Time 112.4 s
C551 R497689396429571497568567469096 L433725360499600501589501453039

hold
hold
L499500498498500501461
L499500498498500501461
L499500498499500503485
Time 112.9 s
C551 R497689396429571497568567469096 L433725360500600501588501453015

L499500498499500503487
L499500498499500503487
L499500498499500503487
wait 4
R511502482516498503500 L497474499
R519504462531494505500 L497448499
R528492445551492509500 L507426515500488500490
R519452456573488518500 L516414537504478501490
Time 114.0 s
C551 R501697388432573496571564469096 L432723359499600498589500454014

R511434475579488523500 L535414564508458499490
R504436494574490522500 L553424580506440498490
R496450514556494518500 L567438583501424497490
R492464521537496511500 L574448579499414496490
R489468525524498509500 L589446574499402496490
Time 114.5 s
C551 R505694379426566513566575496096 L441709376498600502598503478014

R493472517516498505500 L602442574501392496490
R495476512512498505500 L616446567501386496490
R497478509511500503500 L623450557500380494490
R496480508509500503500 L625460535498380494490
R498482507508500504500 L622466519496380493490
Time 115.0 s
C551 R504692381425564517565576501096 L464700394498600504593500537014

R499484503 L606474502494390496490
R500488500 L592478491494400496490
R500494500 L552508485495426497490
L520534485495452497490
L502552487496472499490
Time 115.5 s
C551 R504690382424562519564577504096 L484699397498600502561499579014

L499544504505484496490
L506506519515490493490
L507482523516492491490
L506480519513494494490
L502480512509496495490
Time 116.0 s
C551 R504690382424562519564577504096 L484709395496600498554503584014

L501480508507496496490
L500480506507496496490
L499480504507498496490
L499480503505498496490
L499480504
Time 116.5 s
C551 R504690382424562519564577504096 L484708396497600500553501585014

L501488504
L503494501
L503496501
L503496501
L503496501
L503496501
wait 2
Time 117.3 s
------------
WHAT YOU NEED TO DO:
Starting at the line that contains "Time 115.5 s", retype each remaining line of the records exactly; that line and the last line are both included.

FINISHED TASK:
Time 115.5 s
C551 R504690382424562519564577504096 L484699397498600502561499579014

L499544504505484496490
L506506519515490493490
L507482523516492491490
L506480519513494494490
L502480512509496495490
Time 116.0 s
C551 R504690382424562519564577504096 L484709395496600498554503584014

L501480508507496496490
L500480506507496496490
L499480504507498496490
L499480503505498496490
L499480504
Time 116.5 s
C551 R504690382424562519564577504096 L484708396497600500553501585014

L501488504
L503494501
L503496501
L503496501
L503496501
L503496501
wait 2
Time 117.3 s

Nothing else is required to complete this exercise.